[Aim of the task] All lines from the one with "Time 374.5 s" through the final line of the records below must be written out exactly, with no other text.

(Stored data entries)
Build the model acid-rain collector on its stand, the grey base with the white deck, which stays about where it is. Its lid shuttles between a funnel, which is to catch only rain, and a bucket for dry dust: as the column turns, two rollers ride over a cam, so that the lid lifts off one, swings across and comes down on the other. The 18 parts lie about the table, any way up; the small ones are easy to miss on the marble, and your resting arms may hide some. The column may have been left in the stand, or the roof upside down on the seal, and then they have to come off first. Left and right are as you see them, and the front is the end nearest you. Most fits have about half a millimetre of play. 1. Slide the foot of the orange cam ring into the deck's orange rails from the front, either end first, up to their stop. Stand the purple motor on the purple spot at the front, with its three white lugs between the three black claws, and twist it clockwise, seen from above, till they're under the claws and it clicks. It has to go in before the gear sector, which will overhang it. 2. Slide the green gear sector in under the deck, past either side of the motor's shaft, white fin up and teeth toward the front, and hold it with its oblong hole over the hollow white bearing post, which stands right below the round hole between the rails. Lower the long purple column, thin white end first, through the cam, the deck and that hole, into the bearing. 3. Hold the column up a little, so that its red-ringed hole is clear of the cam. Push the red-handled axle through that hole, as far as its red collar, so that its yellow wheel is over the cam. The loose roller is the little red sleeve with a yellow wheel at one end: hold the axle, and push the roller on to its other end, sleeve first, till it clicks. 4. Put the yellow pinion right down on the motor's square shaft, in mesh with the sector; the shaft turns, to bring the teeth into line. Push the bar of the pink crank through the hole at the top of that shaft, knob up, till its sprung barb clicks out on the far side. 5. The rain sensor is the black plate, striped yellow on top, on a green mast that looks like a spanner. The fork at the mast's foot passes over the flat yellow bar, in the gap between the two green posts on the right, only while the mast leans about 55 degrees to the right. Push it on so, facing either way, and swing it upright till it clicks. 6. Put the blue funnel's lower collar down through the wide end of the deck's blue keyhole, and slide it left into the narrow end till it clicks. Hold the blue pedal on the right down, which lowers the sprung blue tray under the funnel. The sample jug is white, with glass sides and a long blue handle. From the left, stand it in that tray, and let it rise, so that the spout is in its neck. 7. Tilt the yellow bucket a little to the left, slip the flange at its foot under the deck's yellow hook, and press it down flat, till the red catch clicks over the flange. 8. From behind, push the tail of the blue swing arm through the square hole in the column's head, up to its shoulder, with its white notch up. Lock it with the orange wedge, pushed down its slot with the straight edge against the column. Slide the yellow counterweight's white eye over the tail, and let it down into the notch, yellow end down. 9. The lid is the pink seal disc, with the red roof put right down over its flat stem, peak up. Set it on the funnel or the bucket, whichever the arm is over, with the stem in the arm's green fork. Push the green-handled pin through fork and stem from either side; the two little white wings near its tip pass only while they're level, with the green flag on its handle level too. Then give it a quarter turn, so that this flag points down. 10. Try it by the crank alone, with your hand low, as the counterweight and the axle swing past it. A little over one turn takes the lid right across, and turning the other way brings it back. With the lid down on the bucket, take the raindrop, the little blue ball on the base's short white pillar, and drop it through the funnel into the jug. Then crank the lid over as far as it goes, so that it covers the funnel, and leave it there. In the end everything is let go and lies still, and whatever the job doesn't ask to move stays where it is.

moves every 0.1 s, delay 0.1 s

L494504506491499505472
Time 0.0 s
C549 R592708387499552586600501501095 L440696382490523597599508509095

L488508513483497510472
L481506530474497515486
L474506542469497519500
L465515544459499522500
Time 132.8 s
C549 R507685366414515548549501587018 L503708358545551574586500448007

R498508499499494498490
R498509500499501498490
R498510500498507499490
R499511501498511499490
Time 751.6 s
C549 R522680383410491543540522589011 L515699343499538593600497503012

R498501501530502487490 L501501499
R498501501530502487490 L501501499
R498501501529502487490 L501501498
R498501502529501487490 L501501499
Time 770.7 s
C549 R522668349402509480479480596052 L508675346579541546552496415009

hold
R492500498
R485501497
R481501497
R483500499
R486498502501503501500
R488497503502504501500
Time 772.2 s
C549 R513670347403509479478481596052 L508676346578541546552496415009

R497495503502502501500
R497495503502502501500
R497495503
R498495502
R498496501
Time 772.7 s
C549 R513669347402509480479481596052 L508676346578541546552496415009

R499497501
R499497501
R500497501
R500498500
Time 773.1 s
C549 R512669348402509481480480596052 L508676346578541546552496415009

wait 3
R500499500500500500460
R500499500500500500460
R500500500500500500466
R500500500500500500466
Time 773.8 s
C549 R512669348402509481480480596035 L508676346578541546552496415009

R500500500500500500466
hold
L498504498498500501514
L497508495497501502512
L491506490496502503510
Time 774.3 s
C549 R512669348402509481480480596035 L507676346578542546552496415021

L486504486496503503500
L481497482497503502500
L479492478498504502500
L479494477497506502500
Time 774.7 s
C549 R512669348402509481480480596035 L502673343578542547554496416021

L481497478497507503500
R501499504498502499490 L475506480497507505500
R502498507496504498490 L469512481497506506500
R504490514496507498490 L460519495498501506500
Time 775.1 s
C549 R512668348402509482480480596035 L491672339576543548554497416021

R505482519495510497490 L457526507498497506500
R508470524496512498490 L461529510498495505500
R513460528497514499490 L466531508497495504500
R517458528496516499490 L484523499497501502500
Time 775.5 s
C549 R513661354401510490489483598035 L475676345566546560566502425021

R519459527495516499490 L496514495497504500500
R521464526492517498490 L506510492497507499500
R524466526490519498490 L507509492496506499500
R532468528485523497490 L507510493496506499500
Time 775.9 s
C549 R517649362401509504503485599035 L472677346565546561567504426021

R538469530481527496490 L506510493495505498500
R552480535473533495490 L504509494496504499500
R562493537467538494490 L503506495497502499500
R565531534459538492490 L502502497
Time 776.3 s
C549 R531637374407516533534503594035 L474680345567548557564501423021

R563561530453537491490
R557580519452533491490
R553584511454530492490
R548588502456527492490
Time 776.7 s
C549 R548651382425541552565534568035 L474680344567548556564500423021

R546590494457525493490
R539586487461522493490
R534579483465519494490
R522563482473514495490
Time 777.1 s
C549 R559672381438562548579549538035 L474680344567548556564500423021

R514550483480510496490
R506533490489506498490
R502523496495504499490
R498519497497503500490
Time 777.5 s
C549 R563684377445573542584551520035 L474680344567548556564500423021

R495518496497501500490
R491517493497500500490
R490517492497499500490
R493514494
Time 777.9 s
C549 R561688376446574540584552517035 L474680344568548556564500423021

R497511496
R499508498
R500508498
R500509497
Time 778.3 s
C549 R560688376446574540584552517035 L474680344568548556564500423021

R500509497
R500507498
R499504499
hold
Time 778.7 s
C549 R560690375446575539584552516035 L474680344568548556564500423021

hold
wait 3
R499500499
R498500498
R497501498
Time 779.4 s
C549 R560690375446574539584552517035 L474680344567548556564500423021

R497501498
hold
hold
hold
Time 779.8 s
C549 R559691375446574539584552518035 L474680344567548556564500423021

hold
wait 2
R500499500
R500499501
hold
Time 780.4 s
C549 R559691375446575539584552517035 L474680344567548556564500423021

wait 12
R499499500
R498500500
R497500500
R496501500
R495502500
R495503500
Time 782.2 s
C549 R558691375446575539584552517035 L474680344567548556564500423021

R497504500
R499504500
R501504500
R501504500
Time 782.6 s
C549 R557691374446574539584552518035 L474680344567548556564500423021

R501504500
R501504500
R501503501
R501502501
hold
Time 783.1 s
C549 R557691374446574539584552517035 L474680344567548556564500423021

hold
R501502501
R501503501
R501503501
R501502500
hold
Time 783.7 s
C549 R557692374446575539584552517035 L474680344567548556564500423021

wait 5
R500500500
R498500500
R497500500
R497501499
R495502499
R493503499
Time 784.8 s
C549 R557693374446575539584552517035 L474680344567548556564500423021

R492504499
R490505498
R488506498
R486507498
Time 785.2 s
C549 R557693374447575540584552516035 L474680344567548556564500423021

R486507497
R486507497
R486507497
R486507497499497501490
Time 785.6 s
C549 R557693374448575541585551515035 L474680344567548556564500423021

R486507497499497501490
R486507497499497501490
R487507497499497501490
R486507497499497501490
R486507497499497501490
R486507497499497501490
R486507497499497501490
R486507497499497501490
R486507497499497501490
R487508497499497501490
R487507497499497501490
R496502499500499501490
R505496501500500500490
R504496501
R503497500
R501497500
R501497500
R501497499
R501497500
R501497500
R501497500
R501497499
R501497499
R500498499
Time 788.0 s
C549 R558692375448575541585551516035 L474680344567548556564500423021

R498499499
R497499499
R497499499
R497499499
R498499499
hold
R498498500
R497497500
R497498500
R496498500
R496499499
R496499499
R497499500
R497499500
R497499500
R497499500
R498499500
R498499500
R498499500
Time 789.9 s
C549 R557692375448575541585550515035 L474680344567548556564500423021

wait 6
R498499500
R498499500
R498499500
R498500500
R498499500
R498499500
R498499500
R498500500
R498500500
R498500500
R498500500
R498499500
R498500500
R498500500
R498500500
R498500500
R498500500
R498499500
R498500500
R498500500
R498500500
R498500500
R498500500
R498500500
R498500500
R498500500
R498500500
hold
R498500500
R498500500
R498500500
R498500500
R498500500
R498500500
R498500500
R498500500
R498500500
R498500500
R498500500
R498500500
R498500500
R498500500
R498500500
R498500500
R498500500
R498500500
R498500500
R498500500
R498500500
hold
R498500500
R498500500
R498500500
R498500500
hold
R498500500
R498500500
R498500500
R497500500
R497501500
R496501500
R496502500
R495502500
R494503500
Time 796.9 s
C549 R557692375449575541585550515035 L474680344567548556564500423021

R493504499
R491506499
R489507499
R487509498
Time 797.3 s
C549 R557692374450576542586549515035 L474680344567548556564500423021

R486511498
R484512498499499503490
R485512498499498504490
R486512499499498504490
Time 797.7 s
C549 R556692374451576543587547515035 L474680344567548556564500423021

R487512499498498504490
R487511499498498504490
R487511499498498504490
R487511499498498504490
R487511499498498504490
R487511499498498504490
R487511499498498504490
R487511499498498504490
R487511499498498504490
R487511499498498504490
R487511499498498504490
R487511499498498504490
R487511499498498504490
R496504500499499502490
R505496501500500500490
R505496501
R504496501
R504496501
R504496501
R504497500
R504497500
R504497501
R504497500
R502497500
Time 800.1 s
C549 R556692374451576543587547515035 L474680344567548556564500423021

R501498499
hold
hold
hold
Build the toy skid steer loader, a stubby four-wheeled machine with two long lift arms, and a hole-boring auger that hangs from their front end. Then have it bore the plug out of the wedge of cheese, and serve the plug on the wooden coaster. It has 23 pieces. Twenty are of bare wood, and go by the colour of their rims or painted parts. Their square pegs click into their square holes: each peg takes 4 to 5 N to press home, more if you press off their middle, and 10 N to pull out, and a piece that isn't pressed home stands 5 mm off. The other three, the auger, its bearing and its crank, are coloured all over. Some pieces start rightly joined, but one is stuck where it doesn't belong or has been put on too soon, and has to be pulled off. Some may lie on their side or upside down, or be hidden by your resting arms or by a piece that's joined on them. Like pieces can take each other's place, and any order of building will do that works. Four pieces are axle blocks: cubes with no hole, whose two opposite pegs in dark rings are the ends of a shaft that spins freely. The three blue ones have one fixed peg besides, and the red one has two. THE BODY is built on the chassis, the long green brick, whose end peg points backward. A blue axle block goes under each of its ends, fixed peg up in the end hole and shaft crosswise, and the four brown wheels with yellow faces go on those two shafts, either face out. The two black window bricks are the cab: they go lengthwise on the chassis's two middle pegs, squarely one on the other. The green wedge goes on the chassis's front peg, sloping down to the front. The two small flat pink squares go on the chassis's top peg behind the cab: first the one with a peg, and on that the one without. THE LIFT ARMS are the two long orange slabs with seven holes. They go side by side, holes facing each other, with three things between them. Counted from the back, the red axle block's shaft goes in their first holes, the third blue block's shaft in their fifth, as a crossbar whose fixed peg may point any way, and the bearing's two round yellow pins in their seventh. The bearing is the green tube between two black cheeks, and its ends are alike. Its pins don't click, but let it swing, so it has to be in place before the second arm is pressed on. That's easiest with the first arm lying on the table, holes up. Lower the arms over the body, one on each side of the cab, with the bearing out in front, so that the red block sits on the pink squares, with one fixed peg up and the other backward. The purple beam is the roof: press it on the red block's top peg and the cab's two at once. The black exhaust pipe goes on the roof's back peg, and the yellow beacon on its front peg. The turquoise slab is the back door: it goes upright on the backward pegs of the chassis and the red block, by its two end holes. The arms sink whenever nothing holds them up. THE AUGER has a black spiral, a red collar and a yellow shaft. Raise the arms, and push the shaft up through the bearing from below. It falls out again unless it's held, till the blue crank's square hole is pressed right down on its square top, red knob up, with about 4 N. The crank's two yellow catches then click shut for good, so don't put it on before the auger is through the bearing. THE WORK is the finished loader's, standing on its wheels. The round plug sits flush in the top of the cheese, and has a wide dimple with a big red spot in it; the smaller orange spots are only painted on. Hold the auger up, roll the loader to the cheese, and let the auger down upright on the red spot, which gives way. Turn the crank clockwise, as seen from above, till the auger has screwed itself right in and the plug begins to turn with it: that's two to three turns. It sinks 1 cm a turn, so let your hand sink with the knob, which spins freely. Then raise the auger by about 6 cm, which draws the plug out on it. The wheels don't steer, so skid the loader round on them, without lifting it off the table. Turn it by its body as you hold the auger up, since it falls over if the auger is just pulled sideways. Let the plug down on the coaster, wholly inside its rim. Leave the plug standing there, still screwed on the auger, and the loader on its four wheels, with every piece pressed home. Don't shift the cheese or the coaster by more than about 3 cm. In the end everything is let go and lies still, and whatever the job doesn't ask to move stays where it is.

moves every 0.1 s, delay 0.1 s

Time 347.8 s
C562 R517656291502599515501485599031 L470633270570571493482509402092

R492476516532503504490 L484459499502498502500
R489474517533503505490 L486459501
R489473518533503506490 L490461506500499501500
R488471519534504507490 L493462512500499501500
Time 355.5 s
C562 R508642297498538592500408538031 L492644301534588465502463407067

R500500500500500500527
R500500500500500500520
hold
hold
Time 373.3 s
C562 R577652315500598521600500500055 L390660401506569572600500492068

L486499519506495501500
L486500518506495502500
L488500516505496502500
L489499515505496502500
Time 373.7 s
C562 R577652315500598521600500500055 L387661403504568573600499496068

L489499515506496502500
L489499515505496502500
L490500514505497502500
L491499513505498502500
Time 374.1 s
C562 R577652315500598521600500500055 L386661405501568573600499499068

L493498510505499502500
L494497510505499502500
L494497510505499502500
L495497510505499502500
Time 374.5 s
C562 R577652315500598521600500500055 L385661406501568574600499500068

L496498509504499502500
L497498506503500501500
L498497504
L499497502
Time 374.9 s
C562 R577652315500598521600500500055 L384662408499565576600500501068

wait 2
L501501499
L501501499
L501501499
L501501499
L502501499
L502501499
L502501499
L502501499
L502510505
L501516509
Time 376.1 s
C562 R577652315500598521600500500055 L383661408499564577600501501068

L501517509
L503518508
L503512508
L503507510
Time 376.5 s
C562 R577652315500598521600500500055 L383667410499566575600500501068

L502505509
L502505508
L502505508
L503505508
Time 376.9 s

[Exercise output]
Time 374.5 s
C562 R577652315500598521600500500055 L385661406501568574600499500068

L496498509504499502500
L497498506503500501500
L498497504
L499497502
Time 374.9 s
C562 R577652315500598521600500500055 L384662408499565576600500501068

wait 2
L501501499
L501501499
L501501499
L501501499
L502501499
L502501499
L502501499
L502501499
L502510505
L501516509
Time 376.1 s
C562 R577652315500598521600500500055 L383661408499564577600501501068

L501517509
L503518508
L503512508
L503507510
Time 376.5 s
C562 R577652315500598521600500500055 L383667410499566575600500501068

L502505509
L502505508
L502505508
L503505508
Time 376.9 s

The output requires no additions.